Every year our family loads up with our trailer and travels to Iowa for the longest-running touring ride in the country, RAGBRAI. 30–60,000 cyclists, 7 days of bike riding, and lots of corn and country to soak in along the way. Bonus: now that we live in Virginia, the ride is a great way to catch up with cycling friends who still live in the Midwest, ride with them, and have a few beers. RAGBRAI is a highlight of every summer and is always a great time.
Anyway, we’ve been preparing for the ride for the last few weeks and now that we’re less than a week out it’s crunch time.
Our logistics are set: we leave on the 15th for the Buckeye Lake KOA in Ohio, then a stop in Starved Rock State Park on the 16th to meet up with a friend who’s coming with us, then (as is tradition) a stop in Kellogg RV Park in Iowa on the 17th, before we inevitably make it to Day 0 of RAGBRAI in Onawa, Iowa on the 18th. And, a new addition this year! We have a brand new Kia Carnival that we’ll be towing our InTech Flyer Pursue (with rooftop tent!) with across the country. Four kids, three adults, three bikes, and all of our gear… here we go.
This year’s RAGBRAI is a short one: only 391 miles. I’ve been training in the mountains of western Virginia for months to get ready for this.
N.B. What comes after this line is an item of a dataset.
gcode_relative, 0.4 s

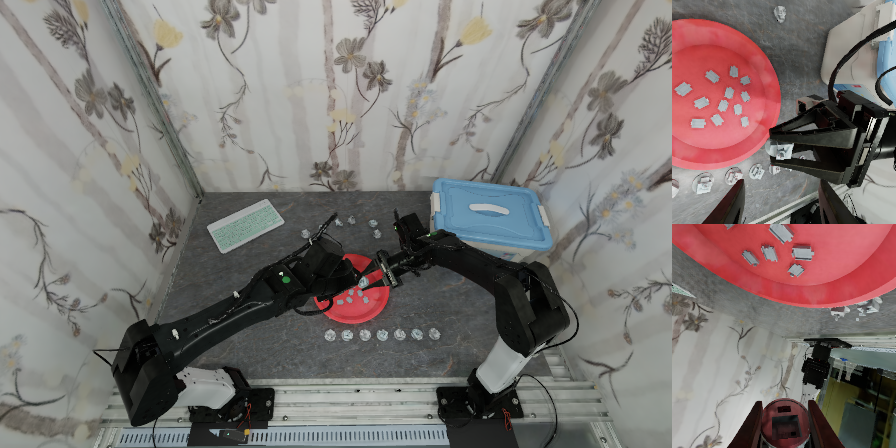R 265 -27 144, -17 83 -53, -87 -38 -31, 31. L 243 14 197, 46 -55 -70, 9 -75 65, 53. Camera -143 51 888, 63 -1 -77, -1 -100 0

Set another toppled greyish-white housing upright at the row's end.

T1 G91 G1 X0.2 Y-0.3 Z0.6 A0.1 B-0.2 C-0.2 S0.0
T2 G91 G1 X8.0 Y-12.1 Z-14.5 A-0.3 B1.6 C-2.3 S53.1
It’s time.
In no particular order, here’s what we’ve been putting together:
- We pulled everything out of our trailer, organized, got rid of a lot of gear (a very important step), and then re-packed everything in.
- I’ve tuned up my bike, given it new brakes, and cleaned it all up with Muc-Off.
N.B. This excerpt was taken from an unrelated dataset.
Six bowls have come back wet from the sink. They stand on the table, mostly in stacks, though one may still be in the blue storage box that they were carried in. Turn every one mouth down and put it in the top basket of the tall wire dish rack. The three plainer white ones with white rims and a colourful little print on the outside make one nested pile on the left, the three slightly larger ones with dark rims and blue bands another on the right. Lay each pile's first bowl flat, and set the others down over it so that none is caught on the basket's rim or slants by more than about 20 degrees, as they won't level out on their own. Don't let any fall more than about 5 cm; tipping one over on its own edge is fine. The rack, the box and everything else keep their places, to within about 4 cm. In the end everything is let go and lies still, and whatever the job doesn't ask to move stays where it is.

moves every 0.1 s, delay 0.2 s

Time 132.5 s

- We had our Kia Carnival outfitted with a new trailer hitch and brake system. The Carnival has a few inches more clearance than the Chrysler Pacifica we used to tow the InTech with, so we’re hoping it helps with ground clearance in some of the fields RAGBRAI puts campers in.
- A new addition this year is the portable Starlink Mini, which I’m hoping works even if the cell towers are all overloaded in the rural Iowa towns we’ll be stopping in.
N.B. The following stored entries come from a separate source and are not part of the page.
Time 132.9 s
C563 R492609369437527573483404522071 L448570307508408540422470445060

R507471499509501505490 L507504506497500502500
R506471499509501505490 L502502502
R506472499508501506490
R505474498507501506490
- Also a new addition: a Honda EU3200i generator to supply electricity on the hotter days when we’re not hooked up to shore power. The first day is supposed to be 105 degrees!
Bonus Note: I just read a great New Atlantis book review of The Tonality of Thought by Byung-Chul Han (article written by Matt Elmore). The book asks an important question: what’s come of freedom in the digital age? And, as it turns out, freedom has come under the thumb of a new power — not a power of repression, but one of seduction. The seduction to be liked, the seduction of comparison… basically, the algorithms that run behind social media and how they influence our behavior toward giving up our own freedom to focus. Or, as the article quotes Han, “What makes power more effective is not coercion but the automatism of habit. An absolute power would be one that never became apparent, never pointed to itself, one that rather blended completely into what goes without saying.”
I particularly liked how the piece highlights a way out of the madness. One that I try to practice daily myself. Namely, getting outside of oneself by being drawn out and toward the other: a piano, a jukebox, a digital camera lens…
This was a particularly good read on the eve of doing just that: getting out, experiencing the world on two wheels, meeting new people, looking at cows and corn, and being drawn outside.
Our attention is in demand. As the Flobots say… there’s a war going on for your mind. We are the insurgents.